Three other 1,000-foot locational restrictions in the Ordinance must be considered: No adult use may be established within that 1,000-foot distance from (1) a school (undefined in the Ordinance), (2) a place of worship (also undefined) or (3) another adult use. That set of restrictions occupied the bulk of the parties’ evidentiary presentations during the Hearing—a task rendered extraordinarily difficult by the amorphous nature of the inquiry. As applied by the ZBA (whose reading, though pending on administrative review in the state courts, is binding on this Court at this point as the administrative construction of the Ordinance), the “school” restriction included an establishment (Mar-wen Foundation) that could not conceivably have been ascertained by any reasonable means available to a party such as BBI that was seeking to identify a desirable location for its operation that would conform to the Ordinance’s limitations.

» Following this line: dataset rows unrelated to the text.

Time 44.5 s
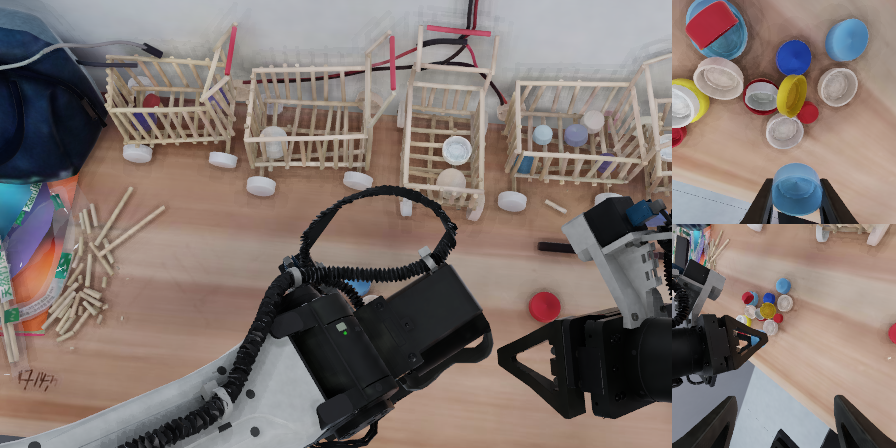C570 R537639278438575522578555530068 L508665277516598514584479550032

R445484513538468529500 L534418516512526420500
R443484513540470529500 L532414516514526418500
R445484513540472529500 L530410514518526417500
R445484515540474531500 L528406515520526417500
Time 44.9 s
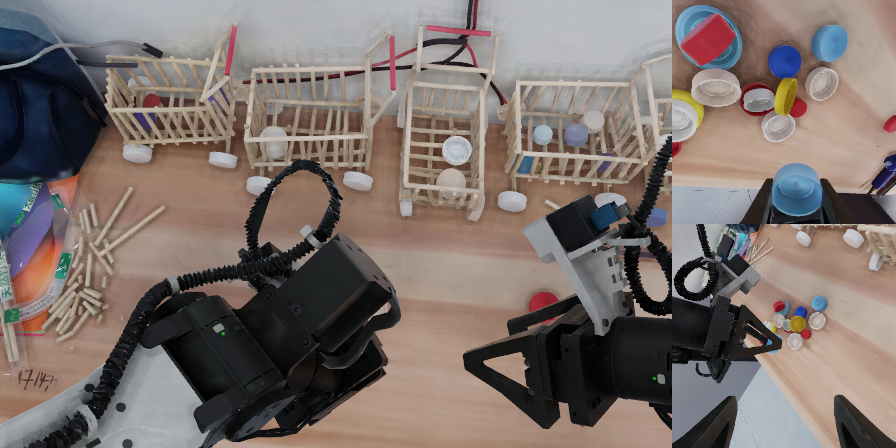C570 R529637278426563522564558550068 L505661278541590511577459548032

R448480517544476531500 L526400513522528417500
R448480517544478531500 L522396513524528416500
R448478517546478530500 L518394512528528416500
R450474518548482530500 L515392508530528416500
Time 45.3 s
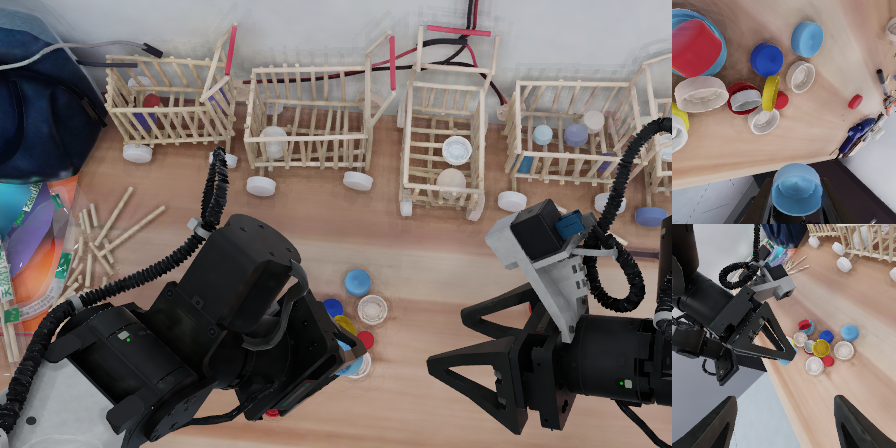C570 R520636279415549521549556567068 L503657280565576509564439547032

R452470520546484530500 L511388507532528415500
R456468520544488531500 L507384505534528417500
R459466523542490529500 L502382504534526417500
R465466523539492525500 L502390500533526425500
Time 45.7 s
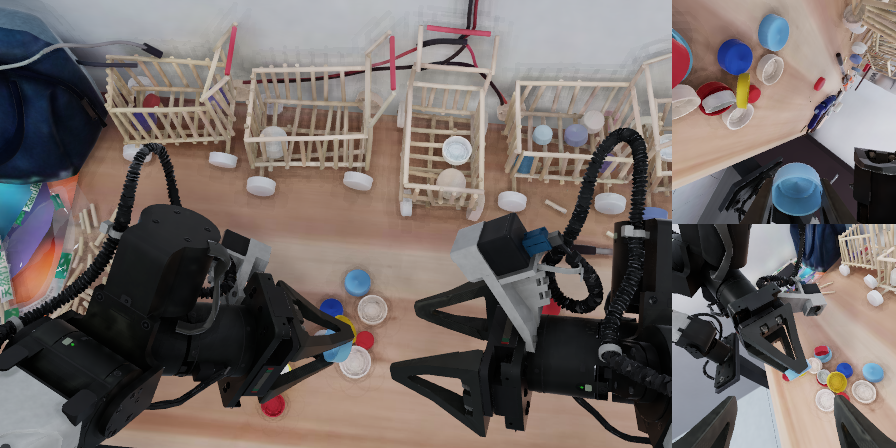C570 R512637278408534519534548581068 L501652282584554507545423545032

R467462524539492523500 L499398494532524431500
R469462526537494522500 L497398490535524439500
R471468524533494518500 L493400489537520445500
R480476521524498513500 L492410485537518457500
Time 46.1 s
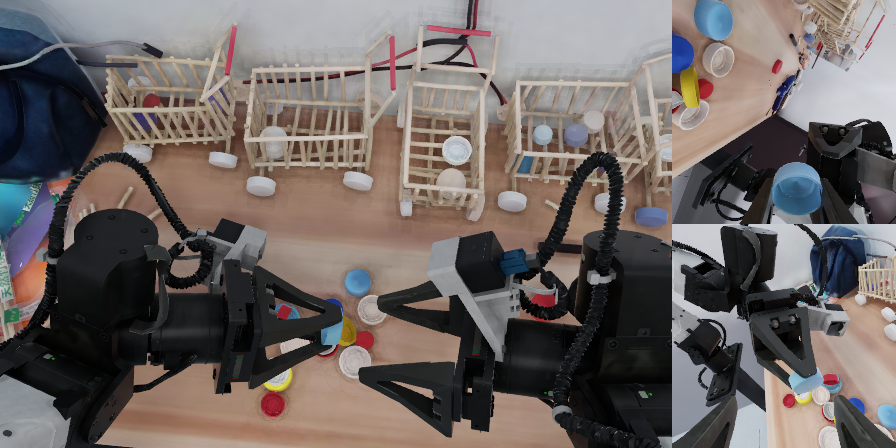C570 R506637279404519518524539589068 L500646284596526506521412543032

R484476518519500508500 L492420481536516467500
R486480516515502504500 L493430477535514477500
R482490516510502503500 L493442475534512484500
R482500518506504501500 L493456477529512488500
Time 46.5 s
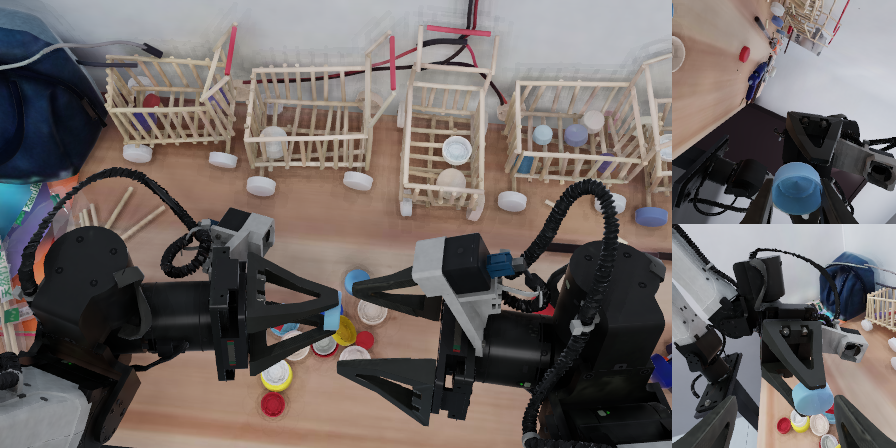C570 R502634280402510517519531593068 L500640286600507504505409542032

As to the effect of the several locational restrictions imposed by the Ordinance, both BBI and City offered opinion evidence at the Hearing. BBI called both an expert in the field of geography with particular emphasis on statistical research (Professor Edwin Thomas) and an expert in real estate research and market analysis (Cheryl Baxter of Economics Research Associates), while City called one of its own people, acknowledged to be an expert in land use planning (City’s Director of Development Policy Thomas Smith). Unfortunately both Professor Thomas and Smith provided this Court with products that evoke the deprecatory term traditionally associated with faulty computer output, GIGO (“garbage in, garbage out”):

1. In Professor Thomas’ case, the methodology that he employed was impeccable—but the problem was that the source material that was given to him to work with (a list of supposed schools and places of worship) was patently flawed by the inclusion of an unknown but substantial number of names and addresses that were nothing of the sort. Thus Professor Thomas’ ultimate conclusion, including his entire proper use of “packing theory” to determine the maximum number of adult uses that could be introduced into areas eligible under the Ordinance, reflected an apparently material undercount (though the exact number cannot be specified at this point).
2. In Smith’s case he used hopelessly outdated information: schools and places of worship as shown on zoning maps that were three or four decades old. In addition he included certain large tracts that could not realistically- be treated as available for adult uses such as BBI’s (such as the federal post office and customs house, railroad rights of way and a large tract of about 200 acres adjacent to O’Hare Airport). Smith also testified to what he thought were the conclusions to be derived from a random eyeballing in the course of his driving around in some areas—testimony that added little (if anything) to the reliability of his calculations. Finally, Smith admitted that he was simply not qualified to opine on the fundamental concept exemplified by Professor Thomas’ use of packing theory.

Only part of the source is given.